Элина Конищева смотрела на него, зло прищурив глаза. А Петр невозмутимо продолжил:

– Ваши родители погибли за полгода до того, как вы вышли замуж за Конищева. Эти два события как-то связаны?

И тут веселая вдова молниеносно влепила Петру пощечину – он даже дернуться не успел.

– Вам так нравится копаться в чужих тайнах?! – прошипела она.

– Конищева, вы в своем уме? – рявкнул Петр и потер пострадавшую щеку. – Напоминаю – я при исполнении служебных обязанностей!

– Ну так арестуйте меня! – снова прошипела она, а потом вскочила и отошла к большому окну. Шторы на нем были тоже зеленого бархата. Она стояла у окна, и плечи ее вздрагивали.

Так.

Петр вздохнул, покосился на второй бутерброд. А потом встал и подошел к вдове. Она плакала. Точнее, она пыталась не плакать, но у нее это не получалось. Но само решение не давать воли слезам не уважать было нельзя. Петр вдруг положил руки на вздрагивающие плечи.

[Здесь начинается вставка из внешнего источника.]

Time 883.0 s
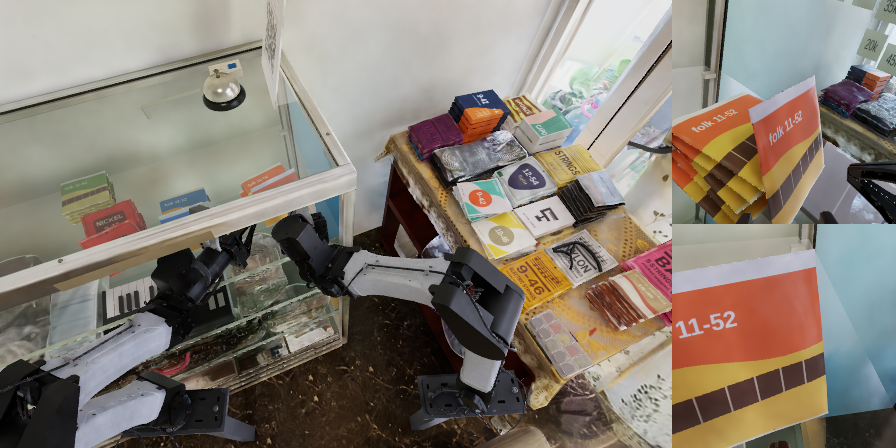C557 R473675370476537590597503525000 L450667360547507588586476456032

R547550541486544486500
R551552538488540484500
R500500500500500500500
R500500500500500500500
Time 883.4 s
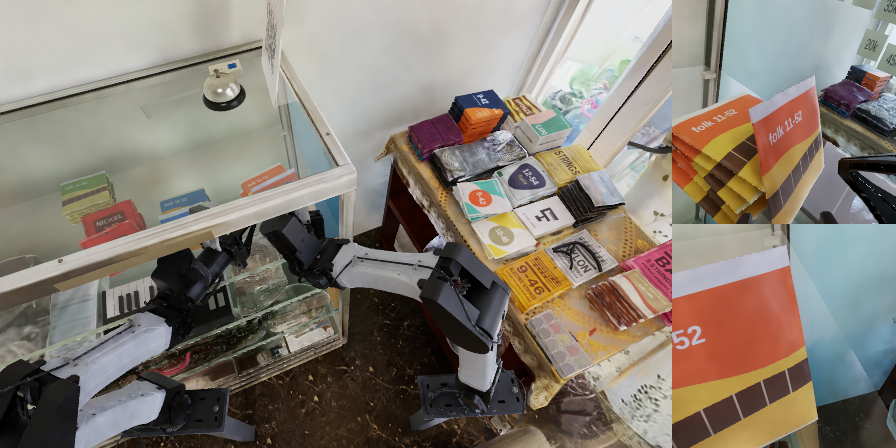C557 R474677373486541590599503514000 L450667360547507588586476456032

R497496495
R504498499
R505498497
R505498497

– Элина Константиновна, я вам не враг. Я спрашиваю не потому, что мной владеет нездоровое любопытство. Для того, чтобы найти убийцу вашего мужа, мне надо все понимать про его жизнь.

– А если убийца я? – тихо спросила она.

– А убийца вы? – в тон ей спросил Петр, не убирая рук с ее плеч.

Она судорожно вздохнула. Шмыгнула носом, резко оттерла тыльной стороной кисти щеки – и шагнула в сторону.

– А это вам решать. Вы же верите только фактам.

***

Они снова устроились за столом под зеленым бархатом. Конищева закурила.

– Вам не мешает табачный дым, Петр Тихонович?

– Мешает, но это ваш дом.

Она хмыкнула, но сигарету не погасила. Только голову повернула в сторону, и теперь Петр любовался на ее чеканный профиль.

– Скажите, ваши родители живы? – внезапно спросила она.

– Да.

– А вы думали когда-нибудь об их смерти? Ну, что когда-нибудь это случится? Бессмертных же нет. Думали?

Петр помолчал, раздумывая над ответом.

– Нет. То есть, иногда такие мысли всплывают, но я их гоню. Я не хочу об этом думать, – неожиданно для себя честно ответил он.

– Вот и я об этом никогда не думала. А получилось… Вы можете себе представить, что это такое – остаться в двадцать полной сиротой?

– Я думаю, что это трудное испытание.

– У вас просто исчезает земля под ногами, – Элина Конищева повернула к нему лицо. Глаза были уже сухими, а нос сохранял розоватый цвет. – Я просто… просто выпала из жизни. Я не помню, что я тогда делала, что ела, что пила. В какой-то момент я просто закрылась дома и перестала выходить. Вообще, понимаете? Просто была дома. Я не помню, что я в это время делала! Кажется, большую часть времени просто лежала. Кто-то приходил, стучал, звонил в дверь – я не открывала. Телефон выключила. Но я не ходила на занятия и… И однажды ко мне домой пришёл Валентин Самуилович. Он был мой… мой наставник в училище.

– Поэтому вы ему открыли?

– Нет. Я ему тоже не открыла. Он кому-то заплатил – и дверь вскрыли.

– А что потом?

– Он просто забрал меня к себе. Кормил с ложечки. Кричал. Ругался. Читал стихи и пел колыбельные. Заставлял ему позировать.

– Обнаженной?

– Пётр Тихонович… – укоризненно вздохнула Конищева. – Ну почему вы сразу думаете о людях… так?

– Знаете, мне мой напарник рассказывал, что когда он допрашивал коллег Валентина Самуиловича на их рабочем месте, во время разговора в комнату заглянул один из сотрудников училища со словами «А что, у вас тут опять натурщицу изнасиловали?».